Leading up to the oral arguments being held in Intel Corp. Investment Policy Committee v. Christopher Sulyma, Law360 and Bloomberg Law turned to ERISA Litigation partner Kim Jones for insight into the case.
Both publications report that the oral arguments in Intel v. Sulyma will give the justices the opportunity to resolve a circuit split on the question of what triggers a three-year statute of limitations for ERISA fiduciary-breach class actions.
Workers typically have six years to file these suits, starting on the day the fiduciary breach occurred. But employers can ask a judge to invoke a three-year statute of limitations if they can prove the worker gained “actual knowledge” of the breach on a certain day.
In the article, “Intel Case, DOL Rule Could Build ERISA Shield for Employers,” Jones told Law360 that a court ruling in Intel’s favor would “encourage participants to boost their knowledge of what’s going on. Does the court want to send a message that you don’t have to look at anything?”

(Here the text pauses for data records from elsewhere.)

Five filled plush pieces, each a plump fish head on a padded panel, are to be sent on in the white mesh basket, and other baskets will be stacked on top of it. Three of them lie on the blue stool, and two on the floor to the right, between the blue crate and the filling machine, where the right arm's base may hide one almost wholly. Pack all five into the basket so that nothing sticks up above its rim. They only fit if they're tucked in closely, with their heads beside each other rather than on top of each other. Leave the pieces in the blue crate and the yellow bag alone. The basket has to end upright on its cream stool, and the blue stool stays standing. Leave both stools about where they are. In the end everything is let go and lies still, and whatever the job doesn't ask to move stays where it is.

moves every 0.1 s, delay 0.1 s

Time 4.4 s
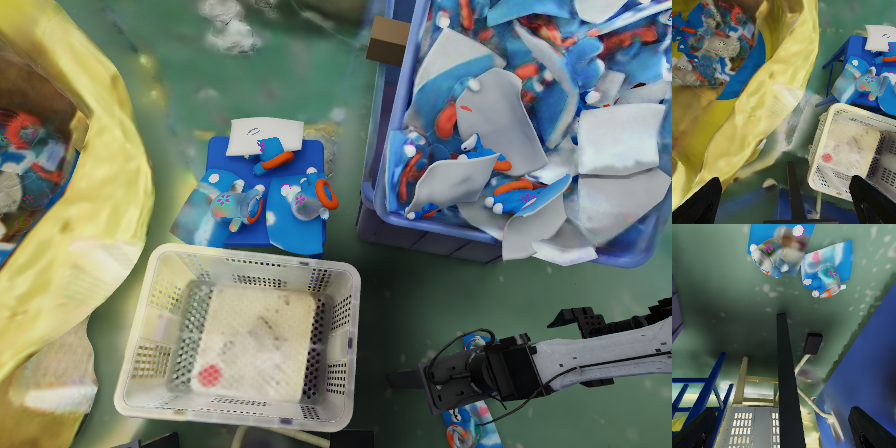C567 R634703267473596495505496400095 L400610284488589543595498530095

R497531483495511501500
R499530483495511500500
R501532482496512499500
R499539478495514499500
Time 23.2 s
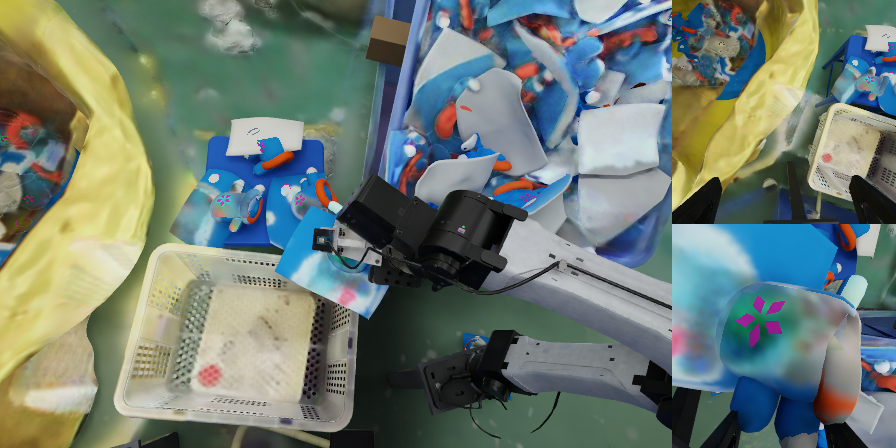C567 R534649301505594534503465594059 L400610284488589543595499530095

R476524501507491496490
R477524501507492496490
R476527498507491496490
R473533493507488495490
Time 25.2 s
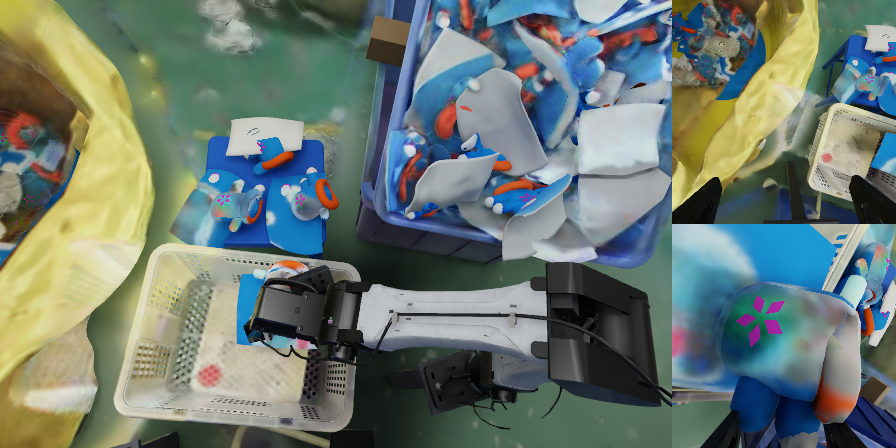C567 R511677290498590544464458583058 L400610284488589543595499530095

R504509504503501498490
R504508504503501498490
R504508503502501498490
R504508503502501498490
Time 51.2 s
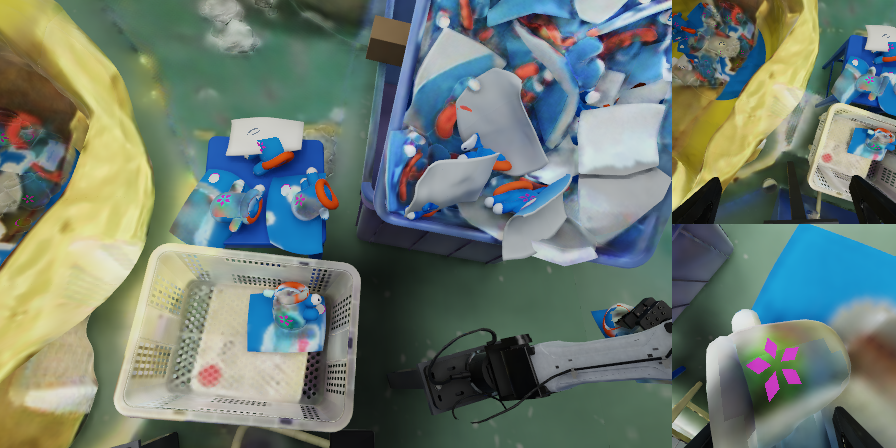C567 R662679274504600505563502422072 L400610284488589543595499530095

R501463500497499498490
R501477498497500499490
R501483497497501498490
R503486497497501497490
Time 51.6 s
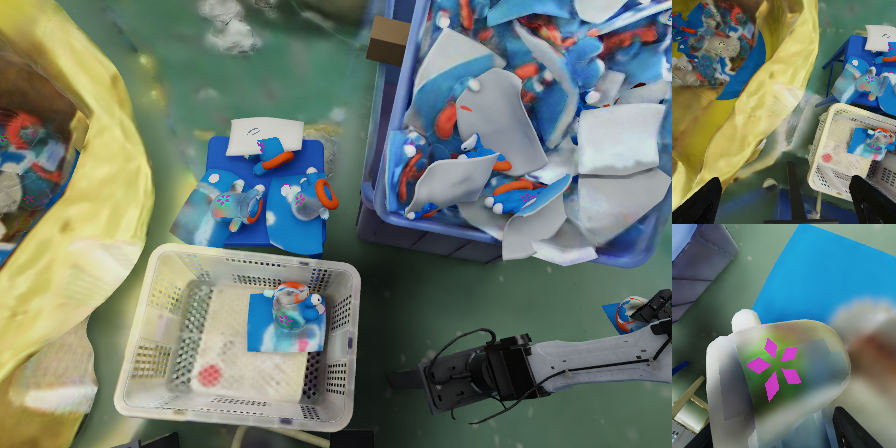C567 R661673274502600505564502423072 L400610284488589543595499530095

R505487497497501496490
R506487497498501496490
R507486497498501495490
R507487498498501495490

She added, “You’re not taking away their rights; you’re giving them three years to look at something and follow it and make an informed decision.”
Jones also told Bloomberg Law that “requiring a participant to know there was an actual violation or wrongdoing, which seems to be what the Ninth Circuit held, seems like a high threshold.”
In addition, Law360 also reviewed the Department of Labor’s proposed electronic disclosure rule, which would allow companies to email out all plan information unless workers opt out.
Jones believes the proposed rule will pass, but that “it might be modified in some way.”
She added that “there definitely seems to be some power behind it.”